Sharp let out a breath. “Thanks.” He turned, gathered up her pack and his, grabbed his loaned sniper rifle and flashed the hand signal for a huddle with his team.

“You can come with Grace and me to Bostick or stay here. What’s it going to be?”

Hernandez spoke first. “We’re with you and the doc.”

The others nodded.

Sharp looked at them all in return. “Okay. Let’s get moving.” He headed toward the stockpile of supplies with his men a step behind him.

Grace looked up from an open box filled with what looked like spray bottles. “We need this case of disinfectant.”

“There is more in the truck,” Max told them without looking up from the microscope. “In buckets. Take what you need.”

“There aren’t enough bio-suits for everyone,” she said, her lips pressed together tight. “Only me.”

“You’re the most likely person to come in contact with the spores, so that makes sense,” Sharp said.

She bit her bottom lip. “Maybe we should limit the number of people who come on this trip.”

Sharp smiled gently. “You’re going to need all of us, darling. You’re the bug expert, but we’re the bad-guy exterminators.”

She glanced behind him and the team and said, “But—”

“You can’t talk us out of this,” Sharp explained. “We don’t know how Marshall is going to react when we get there. You need backup.”

“What about General Stone?”

“We’re going to recommend he leaves as soon as possible after we land.” Sharp waved a hand at the case of spray bottles, and Hernandez stepped forward to pick it up.

“Are you ready?” Sharp asked her.

“No,” she told him with a sigh. “But I guess I’m going anyway.”
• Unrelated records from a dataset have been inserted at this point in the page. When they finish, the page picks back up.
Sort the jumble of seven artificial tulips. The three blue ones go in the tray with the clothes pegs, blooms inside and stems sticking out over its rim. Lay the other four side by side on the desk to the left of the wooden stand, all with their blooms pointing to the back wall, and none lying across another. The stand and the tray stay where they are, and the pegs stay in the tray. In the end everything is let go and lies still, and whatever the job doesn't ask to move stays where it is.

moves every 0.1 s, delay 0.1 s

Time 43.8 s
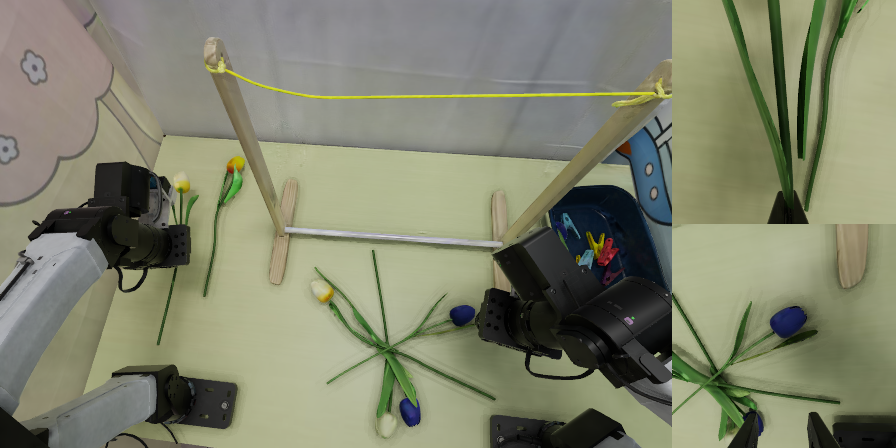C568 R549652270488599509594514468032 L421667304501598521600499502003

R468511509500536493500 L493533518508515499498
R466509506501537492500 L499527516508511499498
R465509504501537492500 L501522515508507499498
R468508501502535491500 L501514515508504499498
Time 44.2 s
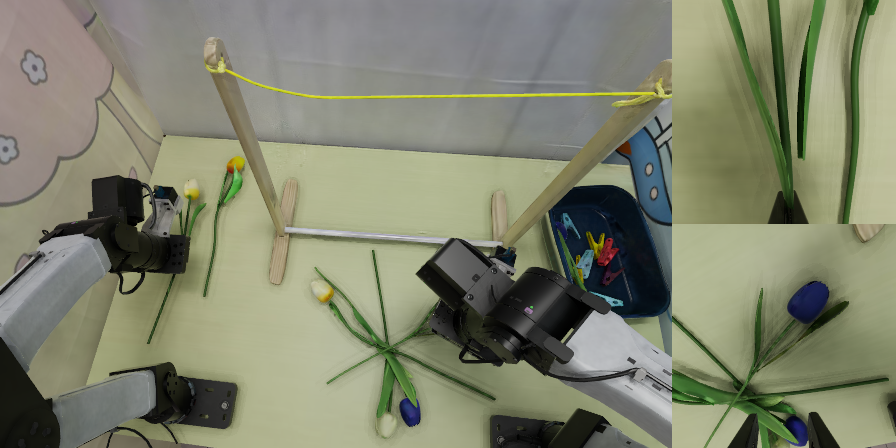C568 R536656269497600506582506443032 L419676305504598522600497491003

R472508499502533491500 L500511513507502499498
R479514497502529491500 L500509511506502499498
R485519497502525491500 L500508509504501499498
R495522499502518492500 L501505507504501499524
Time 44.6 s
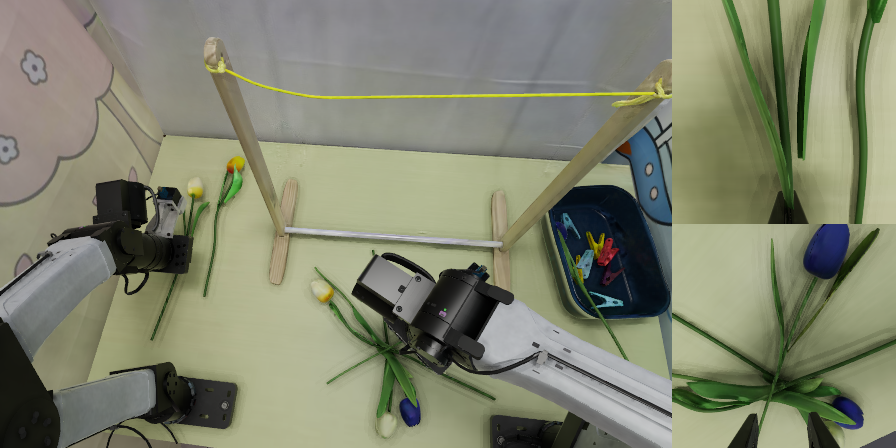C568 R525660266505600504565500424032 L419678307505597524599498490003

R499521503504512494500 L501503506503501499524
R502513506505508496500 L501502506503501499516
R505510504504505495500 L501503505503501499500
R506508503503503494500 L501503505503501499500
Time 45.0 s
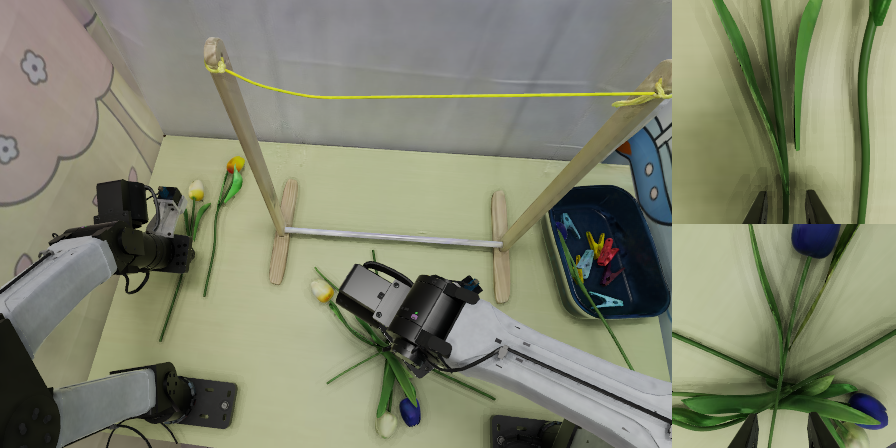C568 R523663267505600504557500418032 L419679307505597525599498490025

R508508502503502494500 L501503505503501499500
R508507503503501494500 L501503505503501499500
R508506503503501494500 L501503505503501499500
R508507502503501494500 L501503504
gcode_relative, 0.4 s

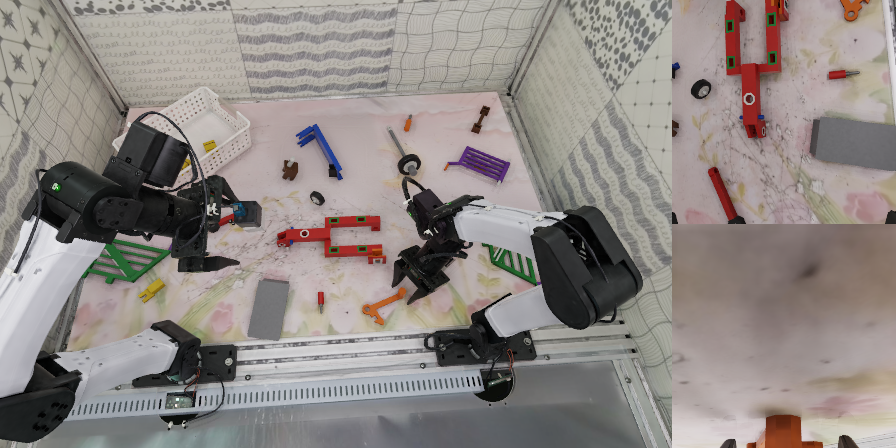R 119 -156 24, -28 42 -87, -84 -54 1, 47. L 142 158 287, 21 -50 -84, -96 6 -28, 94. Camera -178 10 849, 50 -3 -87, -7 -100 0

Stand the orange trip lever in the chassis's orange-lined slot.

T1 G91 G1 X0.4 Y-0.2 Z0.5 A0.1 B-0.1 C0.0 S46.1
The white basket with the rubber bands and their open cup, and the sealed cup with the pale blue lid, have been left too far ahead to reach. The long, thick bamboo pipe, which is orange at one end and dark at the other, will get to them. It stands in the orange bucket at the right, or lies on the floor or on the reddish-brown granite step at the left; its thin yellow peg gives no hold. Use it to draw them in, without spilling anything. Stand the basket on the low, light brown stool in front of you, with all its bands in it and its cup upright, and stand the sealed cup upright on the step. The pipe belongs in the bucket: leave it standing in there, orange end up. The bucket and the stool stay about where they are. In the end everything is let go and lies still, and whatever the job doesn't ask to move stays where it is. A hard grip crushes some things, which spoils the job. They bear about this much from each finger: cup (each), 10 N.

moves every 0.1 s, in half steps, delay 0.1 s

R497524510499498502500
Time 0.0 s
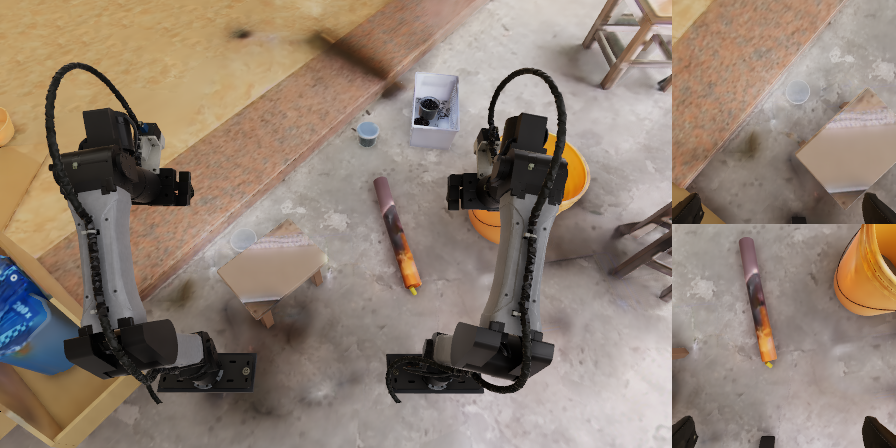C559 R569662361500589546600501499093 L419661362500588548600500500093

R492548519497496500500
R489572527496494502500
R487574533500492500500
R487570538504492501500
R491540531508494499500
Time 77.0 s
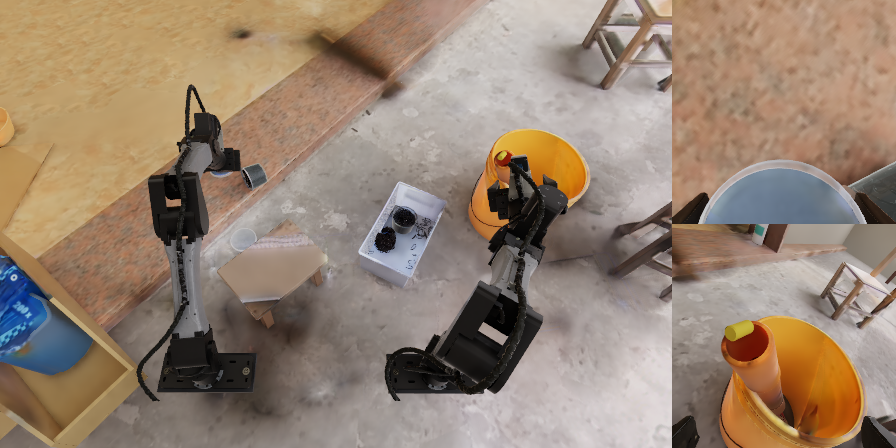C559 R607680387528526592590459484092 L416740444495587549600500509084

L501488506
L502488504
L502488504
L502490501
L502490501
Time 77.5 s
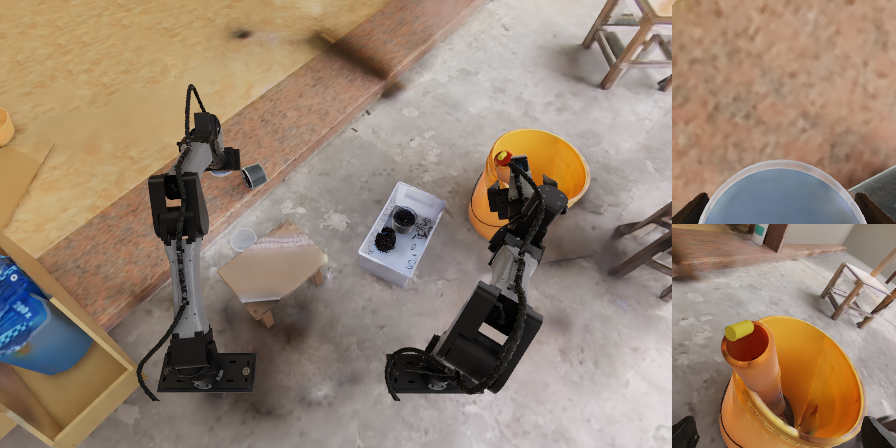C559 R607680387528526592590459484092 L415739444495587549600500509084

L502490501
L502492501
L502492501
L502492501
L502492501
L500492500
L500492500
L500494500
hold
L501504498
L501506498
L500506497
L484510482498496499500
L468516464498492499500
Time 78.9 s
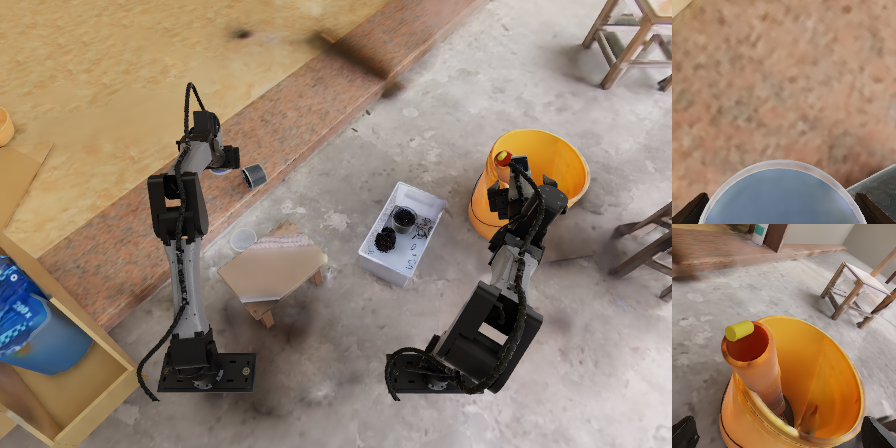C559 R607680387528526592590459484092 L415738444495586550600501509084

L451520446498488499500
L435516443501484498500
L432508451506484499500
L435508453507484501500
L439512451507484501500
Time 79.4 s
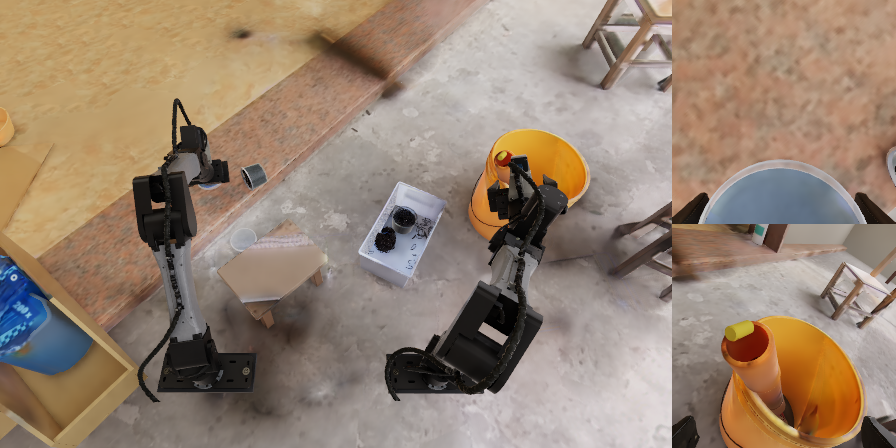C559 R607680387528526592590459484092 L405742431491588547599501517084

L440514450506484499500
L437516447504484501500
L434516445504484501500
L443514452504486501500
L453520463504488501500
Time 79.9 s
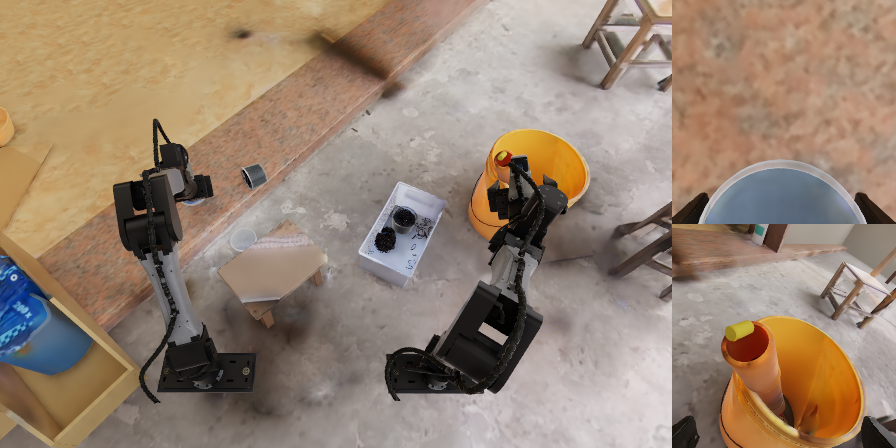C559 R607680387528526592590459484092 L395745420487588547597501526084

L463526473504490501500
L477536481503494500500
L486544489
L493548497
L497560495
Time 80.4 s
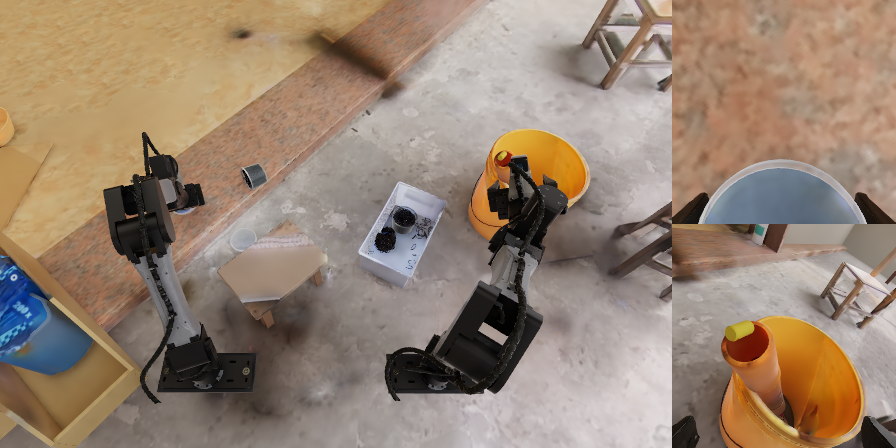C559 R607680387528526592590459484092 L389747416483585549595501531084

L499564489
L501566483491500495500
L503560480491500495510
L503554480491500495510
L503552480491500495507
Sharp offered her pack to her and she took it with a wry grimace. “I think I’m going to burn this when I get home.”

“There you go,” Sharp said, nudging her a little with one elbow. “Now you’re thinking ahead.” He led the way into the tunnel and they began the trek toward the hatch at the other end. She fell in behind him.

“Why are you so cheerful?” she asked, frowning at him.

“It’s just nice to get out of the cave for a little while,” he said like he was some 1950s housewife.

She rolled her eyes. “Why is it, that when the danger is the highest, you get really silly? Like when you had to slap me out of my hysterics after our helicopter crash.”

“Dude,” Hernandez said, disapproval coloring his tone. “You slapped her?”

“No. I slipped a spare magazine for her Beretta into her back pocket.”

“Huh,” Smoke grunted. “Is that what we’re calling it these days?”

For a moment no one said anything, then Grace began to laugh. So hard she stopped walking, slapped a hand over her mouth and had to lean one hand against the tunnel wall to keep from sliding down to her knees.

Sharp grinned at Smoke, the sly devil, and winked at the other man.

Smoke gave him a brief smile in return, his straight white teeth gleaming in the darkness and against his tanned skin.

Grace stopped laughing and smacked Smoke on the shoulder. “You ought to come with a warning label.”

“What, like slippery when wet?” Hernandez asked.

Smoke appeared to give it some serious thought. “Smoke. Fire. Boom,” he said.

“Yours would read, ‘out for lunch,’ Hernandez,” Sharp said as he started walking again.

Very quietly behind him, Grace said, “I shouldn’t be laughing. Our situation is so...terrible. Is it okay to laugh?”